O segundo núcleo é composto por três textos que versam sobre censura, repressão e resistência em tempos ditatoriais. Natália Martins Besagio é autora do artigo “Cálice: censura e violência na Ditadura Militar brasileira”, cujo objetivo central foi apresentar duas faces de uma mesma moeda em relação ao período ditatorial brasileiro. De um lado, o quadro de oposição ao Regime, focado em uma pequena parcela populacional que teve sua liberdade de expressão cerceada e que, por consequência, encampou um projeto de resistência. Do outro, um aparato repressivo composto por uma complexa rede de órgãos com poderes quase irrestritos, que materializava a barbárie por meio de censuras, prisões e torturas. Nesse contexto, a autoria também apresenta um quadro que esquematiza as etapas de apuração de informações relacionadas aos sujeitos considerados “subversivos” e as etapas subsequentes de violência, tortura e, em alguns casos, morte.
O livreto Cancionero de la Nueva Canción Chilena e um olhar apurado resultaram no artigo “Canções para não serem esquecidas: os rastros da Nueva Canción Chilena na memória da resistência cultural brasileira nos anos 1970”. O artigo, de autoria de Rodrigo Lauriano Soares, teve por intuito central explorar a presença da Nueva Canción Chilena na memória da resistência cultural brasileira por meio do livreto produzido no ano de 1976. O que levou esse material, produzido na Itália, que continha músicas de vários artistas chilenos, a ser arquivado no Brasil? Esse foi o trajeto percorrido pelo autor no decorrer do artigo ao apontar meios para pensar fluxos, redes e trocas culturais entre países do Cone Sul no contexto dos anos de 1970.
A construção do conceito de comunista foi alvo de reflexão do artigo “Ditaduras no Cone Sul: um debate conceitual e as representações do passado” de autoria de Leonardo Lopes de Mendonça. As ditaduras implantadas no Cone Sul no decorrer das décadas de 1960 e 1970, segundo o autor, se assemelhavam por seu caráter reacionário e por ter um inimigo em comum: o comunismo. Dentro da Doutrina da Segurança Nacional, os chamados subversivos eram inseridos na categoria “comunista” indiferentemente se fossem operários, camponeses, jornalistas, estudantes, intelectuais, artistas, sindicalistas. O autor estabelece um paralelo entre este contexto e o do Brasil em 2021, e aponta que em certo sentido há uma onda conservadora que utiliza o rótulo de comunista para qualquer pessoa que conteste as querelas sociais.

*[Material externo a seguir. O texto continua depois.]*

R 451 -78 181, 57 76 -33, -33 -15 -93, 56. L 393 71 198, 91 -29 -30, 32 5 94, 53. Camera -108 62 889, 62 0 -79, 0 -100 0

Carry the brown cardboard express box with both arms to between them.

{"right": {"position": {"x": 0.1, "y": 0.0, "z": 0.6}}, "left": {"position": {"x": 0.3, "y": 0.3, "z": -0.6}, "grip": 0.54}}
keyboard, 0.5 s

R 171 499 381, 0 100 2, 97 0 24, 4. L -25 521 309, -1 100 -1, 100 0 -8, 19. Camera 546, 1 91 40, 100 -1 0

Memória, comemoração e celebração compõem a temática do terceiro núcleo deste dossiê. Estes elementos se tornaram, nas últimas décadas, objetos centrais no campo da História do Tempo Presente, principalmente em países que vivenciaram acontecimentos traumáticos. As comemorações, as rememorações e o não esquecimento tendem a demonstrar que os processos de construção de uma memória é objeto de disputa por diferentes grupos sociais. O primeiro artigo deste núcleo foi escrito por Carlos Gilberto Pereira Dias e teve como intuito refletir sobre memória e história nos escritos de Svetlana Aleksiévitch e Régine Robin. A primeira autora, por meio da literatura documental, nos aponta que a memória tem cor e associa o tom cinza às memórias de Guerra; já Robin restaura o passado na autoficção e afirma que o passado neva sobre nós. Ambas percorreram o caminho da escrita para a exposição de traumas, das chamadas lembranças subterrâneas, com a intenção de salvar essas memórias do esquecimento, ou como afirma o próprio título do artigo: “História e Memória: a persistência das lembranças impedidas”.

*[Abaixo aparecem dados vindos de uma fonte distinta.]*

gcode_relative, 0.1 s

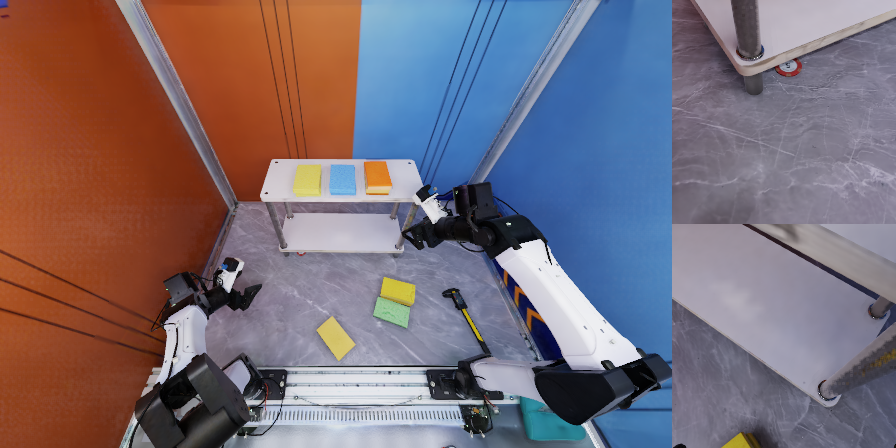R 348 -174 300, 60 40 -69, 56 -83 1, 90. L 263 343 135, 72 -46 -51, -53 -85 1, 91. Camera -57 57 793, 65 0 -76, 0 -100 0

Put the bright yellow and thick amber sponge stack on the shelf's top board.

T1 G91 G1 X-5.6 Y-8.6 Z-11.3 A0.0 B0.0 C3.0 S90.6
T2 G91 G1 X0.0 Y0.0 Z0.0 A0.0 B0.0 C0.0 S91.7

Na narrativa “Políticas de tempo, contemporaneidade e história do tempo presente: reflexões a partir das comemorações dos “500 anos do Brasil” (2000)”, Pedro Henrique Batistella entrelaça memória, tempo e política ao analisar alguns manifestos divulgados por organizações indígenas e o texto intitulado “O eterno retorno do encontro”, de Ailton Krenak. As disputas de memórias e os usos do passado em torno da referida comemoração são centrais para o autor refletir sobre noções temporais e políticas do tempo. Os usos do passado no cenário das comemorações dos 500 anos da chegada dos portugueses nessas terras foi alvo de disputas no campo político e também da memória. Nesse contexto, dentre as diversas facetas envoltas ao cenário de comemoração, surgiram iniciativas de protesto contrárias à organização das encenações comemorativas oficiais, como por exemplo, o movimento Brasil Outros 500, que apontava a perspectiva indígena desse acontecimento histórico.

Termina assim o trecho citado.